いつものように主殿で水神とサキは過ごしていた。この頃サキは手慰みに絵や書を習うこともあり、文台に向かっていた。書かれたものはお粗末な出来だったが、水神は見ても大仰に頷くだけで鼻で笑うことはしなかった。この時もただサキの様子を水神が横から眺めているという光景だった。
「おや、何か来たようだ」
ふと水神が呟いた。サキが筆を止めて水神をみると、珍しくやや躊躇したように水神はサキを見返した。口元を扇で隠し、もともと表情が変わらず感情が読み取りにくいのが一層増す。
「入口にまた娘が来たぞ」
すぐには何のことかわからなかったサキだが、娘と言われて思い当たったことに顔が真っ青になった。
―――生贄の娘が洞窟に入った。そう水神は言ったのである。
「何故ですか?! もう雨は降りました。他に水神様へ何を願おうというの」
「止雨だろう」
干ばつで苦しんでいた村において、止雨を願うとはどういうことかという疑問をサキは呑み込んだ。
(もしかして、今ままでずっと雨が降り続いていたの?)
震えながらそのことを尋ねると、目をそらしながら水神は答えた。
「ふた月ほどになるか」
サキは眩暈を覚えて額に手をあてた。
確かにサキが生贄となって願ったのは、土地を潤す雨が降ることである。しかしまだ降り続いているとは思いもしなかったのだ。
水神はサキの手を取ると、濡れ縁まで行き高欄から身を乗り出した。すぐ下は湖であり、サキも水神に倣って湖を見つめた。すっと水神が水面を薙ぐと、揺れる水波のなかから懐かしい人々が浮かぶ。サキが屋敷へ来た日のように湖には村の光景が映し出されていた。
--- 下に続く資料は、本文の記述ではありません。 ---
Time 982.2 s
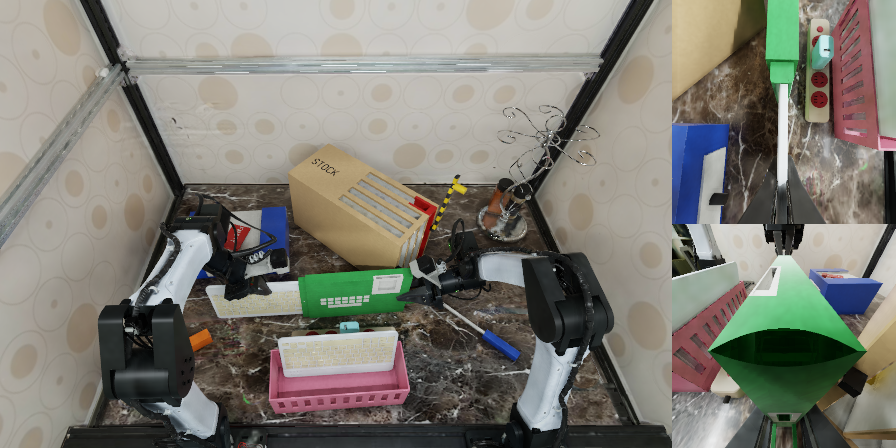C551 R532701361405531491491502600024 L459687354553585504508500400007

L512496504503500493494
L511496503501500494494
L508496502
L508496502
そこには大雨により氾濫した川、水に押し流された家屋や土地が見える。その悲惨さにサキが声も出せずにいると、徐々に映像は流れ山中の滝壺の光景となった。雨が降るなか必至に声をあげる人々の中心で白い着物の幼い少女が洞窟に向かって歩いている。その姿がサキは自分と重なって見えた。ただあの少女がサキのように水神の屋敷までたどり着けるとは思えない。
「水神様、お願いします。もう雨を止めてください」
「祈雨のためにお前を寄越したくせに、次は止雨を願うのか。勝手なものだな」
「限度というものがあります」
サキが水神を見据えると、水神もそらしていた目をサキに向けて返した。ふた月共に過ごしたからといって水神への畏怖は消えていない。今のサキはさながら蛇に見込まれた蛙のようであったが、震えながらも引くことはできなかった。
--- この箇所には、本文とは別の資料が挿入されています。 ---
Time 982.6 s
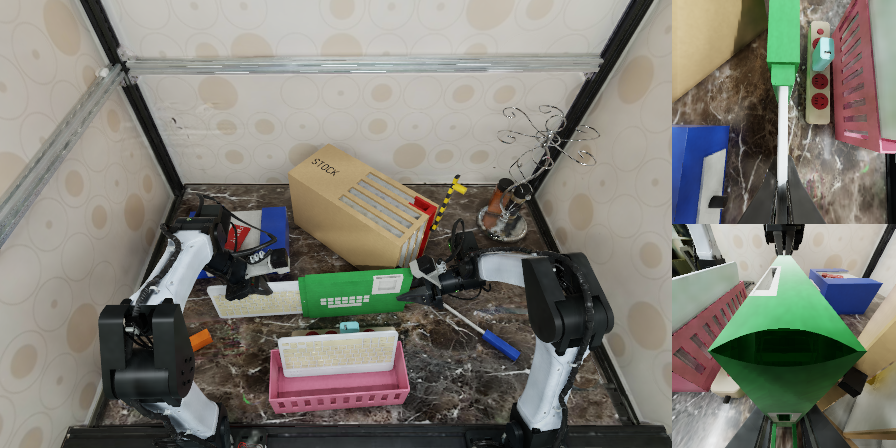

水神の言うことが最もであり、サキが既に用済みなのだとしても村をこのまま放っておくわけにはいかないのだ。村を――家族を救うことだけが生贄となるサキの最後の心の拠り所だったのだから。
「水神様、」
「くどいぞ。私に意見するのか」
続けようとした言葉を遮られてサキは思わず萎縮した。紅い瞳が射抜くようにサキを見据える。周りの空気が冷たくなる。今まで何事にも淡々としていた水神が怒っていると感じたのは、サキが来てから初めてのことだった。
恐ろしさに涙が出そうになるが懸命に堪える。
さっと水神が手を払うと、掴んでいた手が離れてサキがたたらを踏む。あっと思った時には遅かった。裳の裾を踏んだ足は身体を支えきれず、大きく後ろに倒れる。そのまま高欄に背中を打ちつけた。
「――――――サキ!」
焦ったような声が響く。肌触りの良い衣は高欄を滑り、するりと越えてサキは頭から水面に叩きつけられることになった。痛みと衝撃に息が詰まる。
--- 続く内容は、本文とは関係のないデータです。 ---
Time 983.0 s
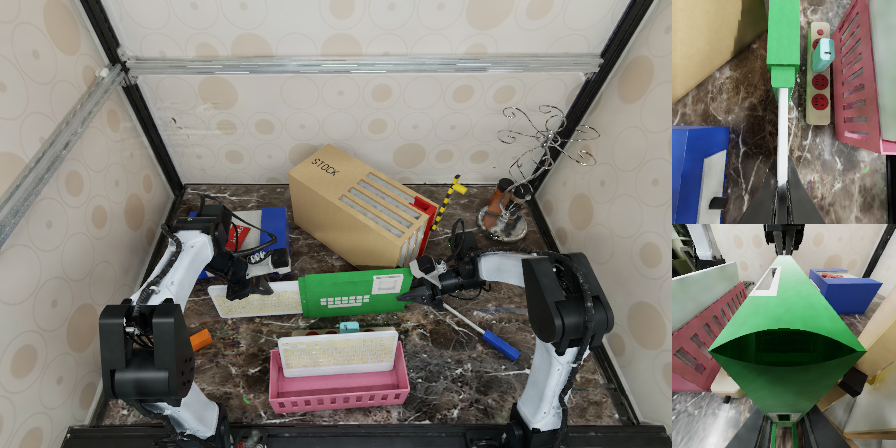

長い着物が四肢に絡みつき手を伸ばすことさえできなかった。身体はゆっくりと沈んでいく。息が苦しくなり霞む視界の中で、そういえば水神から名を呼ばれたのは初めてではないか、という思考がサキの脳裏をかすめる。しかしそれ以上考えることはできず、そのままサキは意識を手放した。